Под «моей семьей» он подразумевал себя. Его жена не признавала факт моего существования, а моя мама явно была в восторге от моих приключений. Вот с этим мне приходилось жить: одного из родителей я не разочаровывала никогда, зато другого подводила всегда. Я поставила ноутбук на кофейный столик и свернулась на диване, обняв подушку.

– Плохо дело? – Зайон умел задавать прямолинейные вопросы, но никогда не заглядывал мне через плечо, чтобы прочитать что-то украдкой.

– Нет. – Я замаскировала расстройство нервным смешком. Я села прямо и сделала глоток воды. Я не стану плакать. Он этого не стоит. У него нет надо мной такой власти, чтобы меня расстроить.

Зайон, похоже, ничего не заметил.

– Так что он сказал? Он видел статью?

– Да. Он просто разозлился. – Я снова засмеялась, хотя ничего смешного не сказала. – Он обратился ко мне по прозвищу, так что скорее хочет пристыдить, нежели запугать. – Это даже прозвучало весело.

– А что он может сделать, Джози? Тированиллапурам в восьми тысячах миль отсюда. А ты уже взрослая.

Я поправила его, отреагировав на жалкую попытку произнести название города, где жил мой отец.

– Тируванантапурам.

– Точно. Так я и сказал. Но серьезно, что он может сделать оттуда?

– Он до сих пор может создать у меня такое ощущение, что я до него недотягиваю.

Когда-то отец сажал меня к себе на колени, разбирая фотоаппарат или выбирая кадры, которые можно отправить в журнал. Он разговаривал со мной с акцентом, от которого так и не избавился, и рассказывал об увлекательных поездках в Непал и возможностях повстречать знаменитого путешественника. Эти воспоминания ассоциировались у меня с запахом биди[3], которые он курил, и кофе сорта робуста, который он привозил из Кералы.

Тогда его имя не было так известно.
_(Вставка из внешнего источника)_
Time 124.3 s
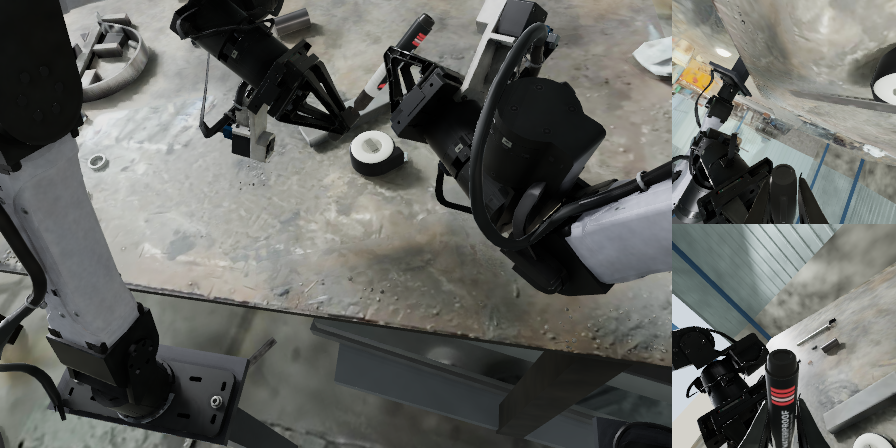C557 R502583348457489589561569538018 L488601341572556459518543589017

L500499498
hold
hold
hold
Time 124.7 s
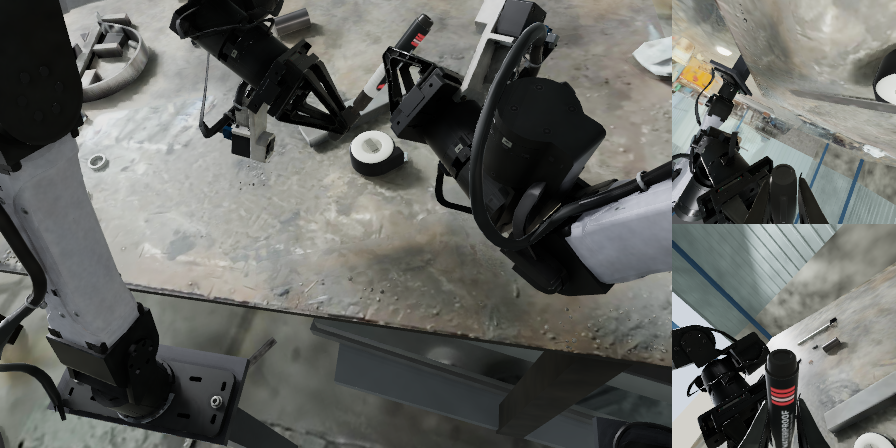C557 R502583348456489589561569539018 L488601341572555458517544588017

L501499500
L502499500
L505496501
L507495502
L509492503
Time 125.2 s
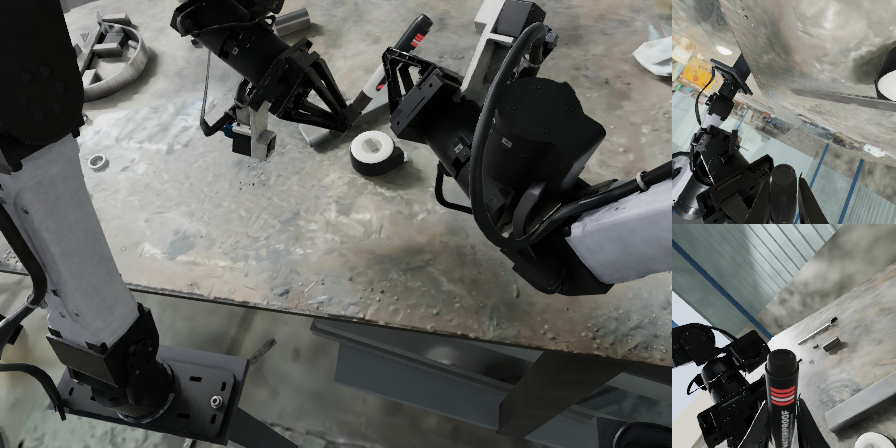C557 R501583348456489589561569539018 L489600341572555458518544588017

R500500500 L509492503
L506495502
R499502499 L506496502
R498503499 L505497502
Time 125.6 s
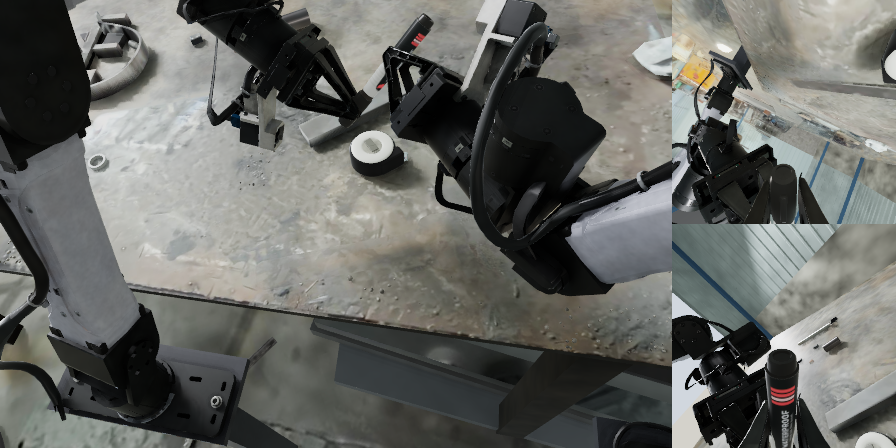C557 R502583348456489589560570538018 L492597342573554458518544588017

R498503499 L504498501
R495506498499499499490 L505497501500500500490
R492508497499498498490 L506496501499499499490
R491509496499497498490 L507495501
Но ему приходилось зарабатывать на жизнь, и среди его кадров экзотических племен, впоследствии завоевавших награды, встречались и менее художественные снимки не самых крупных знаменитостей. Я до сих пор помню, с какой гордостью и радостью он воспринял публикацию черно-белой фотографии в местной газете, на которой он разговаривал с актером Мохиендером Ханом. Однако теперь он забыл, с чего начинал, – весьма удобная позиция. В собственных мыслях он всегда был тем самым Чандрой Нампутири, фотографом мирового уровня, но уж точно не мировым отцом.
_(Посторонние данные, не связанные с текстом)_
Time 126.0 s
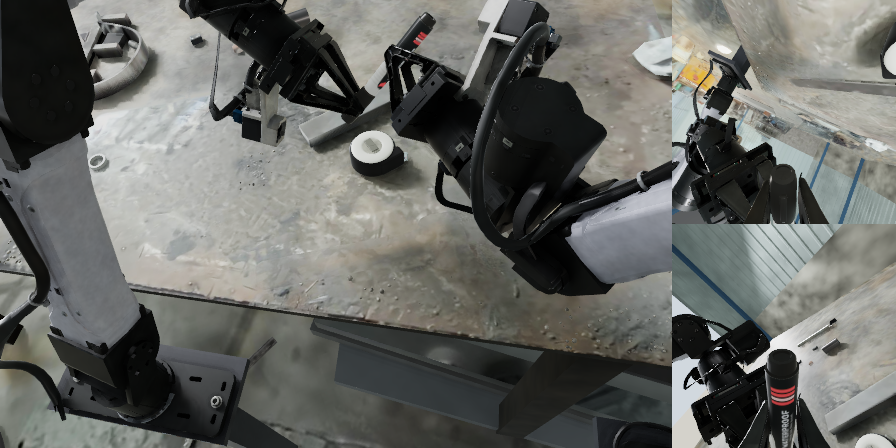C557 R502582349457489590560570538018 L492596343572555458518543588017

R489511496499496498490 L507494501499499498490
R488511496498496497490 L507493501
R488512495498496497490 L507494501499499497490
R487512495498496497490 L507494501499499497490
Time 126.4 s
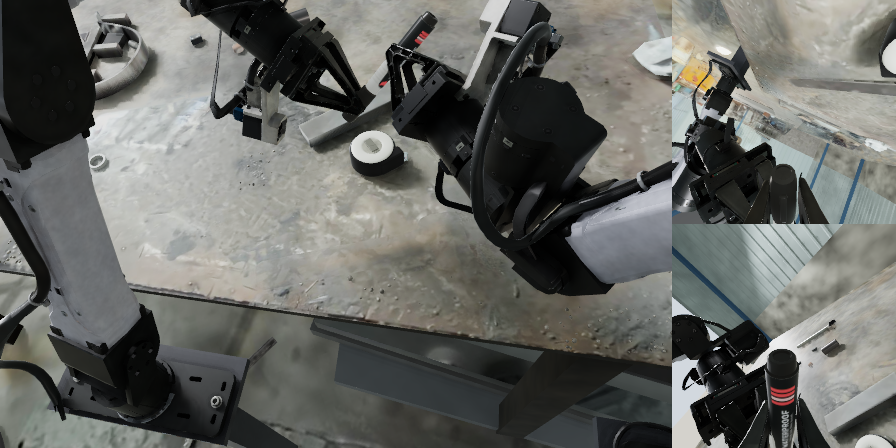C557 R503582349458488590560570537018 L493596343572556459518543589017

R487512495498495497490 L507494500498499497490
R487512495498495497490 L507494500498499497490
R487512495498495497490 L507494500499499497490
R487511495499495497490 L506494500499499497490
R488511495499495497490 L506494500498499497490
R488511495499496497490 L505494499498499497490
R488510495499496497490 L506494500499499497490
Я уж как-нибудь проживу без его лицемерного снисхождения. Я удалила письмо.

Еще одно письмо в папке «Входящие» привлекло мое внимание.

– Ой, мне написала Иден.

Зайон выпрямился на стуле, положив ноги на кофейный столик.

– Серьезно? Гляди-ка, ты взлетела по социальной лестнице. Что она хочет?

Я прочитала письмо.

– Она хочет, чтобы я сделала пару кадров с ее выступления в каком-то клубе в Нижнем Манхэттене. И она написала три моих любимых слова.

– «Мика тебя любит»?

Я бросила в него подушку.

– Она написала: «Я тебе заплачу».

Глава 8

Поскольку Иден разрешила мне взять с собой друга, Зайон настоял, что будет сопровождать меня на концерте. Я сама толком не поняла, то ли он надеялся снова увидеть Мику, то ли действительно переживал за мое здоровье. Но ни тот, ни другой повод не выглядел убедительным. У него не было никаких причин рассчитывать на появление Мики на шоу его сестры. А я и сама могла о себе позаботиться. Вряд ли я забыла бы поесть после того, что случилось вчера ночью. В моей дамской сумочке лежали пакеты для бутербродов с закусками на случай внештатной ситуации.

Вход в клуб скрывался за лесами, но даже если бы там не велась стройка, дверь была неприметной и темной. Неоновая вывеска под грудой реклам и постеров освещала окно. Зайон толкнул дверь, и я прошла за ним внутрь, не понимая, надо ли затаить дыхание. В комнате было так мрачно, и я ожидала, что меня обдаст запахом табака, но вместо этого ощутила восхитительный аромат кофе и еды. За этими нотами я все же различила душок сигарет и запах тела – все то, что обычно присуще темным помещениям.

Пройдя несколько футов вперед, мы уткнулись в стойку, на которую облокотилась какая-то азиатка, наблюдавшая за нами.

– Ваши билеты? – произнесла она.

– Нет, э-э-э… Мы…

– Это частное мероприятие, билеты нужны заранее.

Зайон заговорил вместо меня.

– Мы, видимо, в списке гостей.

Она просмотрела список.

– Минуту. Подождите здесь.

Она оставила нас и углубилась в недра клуба. Мы, вероятно, могли просто войти, но это было бы дурным тоном. К тому же я предпочла бы, чтобы меня пропустили как положено. В конце концов, нас действительно пригласили.